Saturday, July 13, 2024

Terrain Analytics Uses Intel 4th Gen Xeon CPUs

Terrain Analytics

The game of acquiring talent is now played on a global scale. In spite of the fact that its positive effects are widely discussed, relatively little attention is paid to the obstacles that it places in the way of efficient HR decision making.

  • Where exactly can your company find the skilled workers it requires?
  • How can you be sure that they are the best candidate?
  • How much should you anticipate spending on them?

Terrain Analytics, a member of the Intel Liftoff program, provides HR leaders with sound insights into their most valuable investment. These answers are provided by breaking down information silos and removing information barriers. Their platform enables businesses to find and hire the most qualified candidates at the most competitive rates.

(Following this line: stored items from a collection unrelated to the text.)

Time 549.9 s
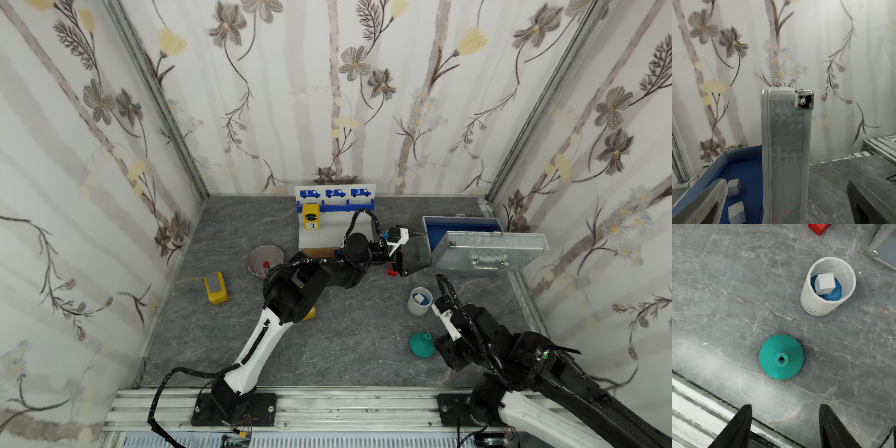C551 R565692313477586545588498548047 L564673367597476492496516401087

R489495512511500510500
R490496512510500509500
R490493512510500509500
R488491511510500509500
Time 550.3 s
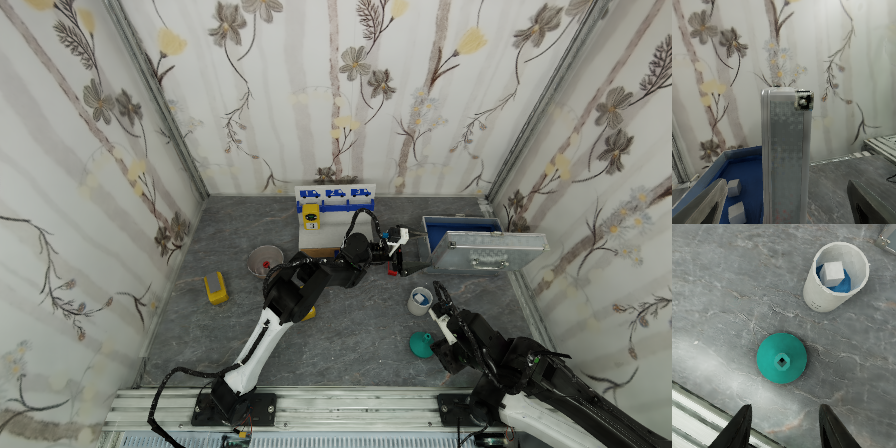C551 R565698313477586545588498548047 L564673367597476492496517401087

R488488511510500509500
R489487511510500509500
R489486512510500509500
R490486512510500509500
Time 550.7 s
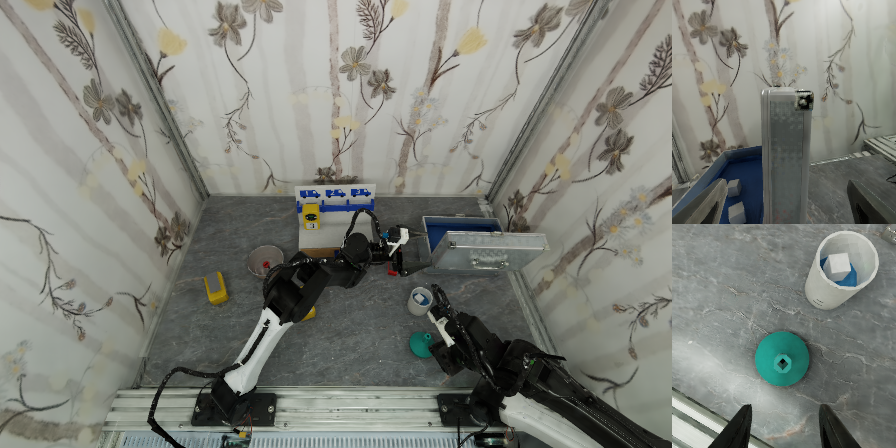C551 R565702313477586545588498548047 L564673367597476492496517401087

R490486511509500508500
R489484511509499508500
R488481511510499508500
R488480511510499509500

Those Who Are at the Forefront of Talent Intelligence

Terrain is a workforce analytics data platform that was established in 2020 by Mark Jacobson and Riley Kinser. This platform is utilized by businesses in order to make better hiring decisions. It gives Terrain’s clients the ability to zero in on the right talent in granular detail, all the way down to the neighborhoods in which those talent members live. What is the result? Higher quality hires made in less time and at lower cost than before.

The Intel Liftoff Development Sprint Has Been Accepted By Terrain Analytics

In addition to paving new ground in the field of talent intelligence, Terrain Analytics is also a premium member of the Intel Liftoff program. As a result, we were thrilled to have them join us for the second iteration of our development sprint on the Intel Developer Cloud for artificial intelligence startups. The LLM (Large Language Models) powered feature enablement was the main topic of discussion at this hackathon. This event’s objective was to provide the participating startups with access to accelerated computing solutions such as 4th Generation Intel Xeon Scalable processors and Intel Data Center GPU Max Series 1550, with the goal of determining what the participating startups were capable of accomplishing with next-generation LLM capabilities.

The Restrictions Placed on LLMs

The team working on Terrain decided to use LLMs for text classification rather than traditional Machine Learning (ML) models because LLMs have a higher success rate than traditional ML models. They began testing the new features by utilizing the OpenAI Ada API, and the results of those trials were positive. However, despite its impressive power, OpenAI moves at a frustratingly snail’s pace.

They were able to construct a feature that could parse job listings by utilizing OpenAI’s Ada Application Programming Interface. In order to circumvent the limitations imposed by both cost and throughput, they made the decision to participate in the sprint with Intel Liftoff.

Their mission was to use an LLM to classify text more accurately than ML and more quickly than OpenAI could manage. This is extremely important because ML-powered solutions do not have the context that an LLM does, and they typically do not perform well with text that is not written in English. The final objective was to achieve the capability of taking a number of features and classifying them into the labels that Terrain would then use.

When that was finished, they would need to do a second round of classifications, this time using the labels from the first model as a feature in the classification. Before beginning the second steps of the model’s training or inference process, this step needs to be completed first.

This is what they have accomplished:

  • LLM use case on Intel Data Center GPU was fine-tuned to optimize performance. Max
  • Proceeded to run inference on Xeon processors of the 4th generation
  • Their results with Ada were surpassed by the new model, which had both lower costs and higher throughput.
terrain analytics
image credit to Intel

By utilizing hardware from Intel, Terrain is now capable of efficiently scaling Deep Learning/Language Learning Models (DL/LLMs) without being constrained by computational limitations. According to Nathan Berkley, a data scientist at Terrain Analytics, “Both of the models I made had better success metrics than the ones I built with OpenAI’s Ada model, and were 15 times faster to run.” When these models have been fine-tuned to their optimal settings, it will be possible to correctly classify a variety of job titles that are not currently classified. After that, Terrain will be able to map these to their other datasets and create a feature that their users have been requesting for quite some time.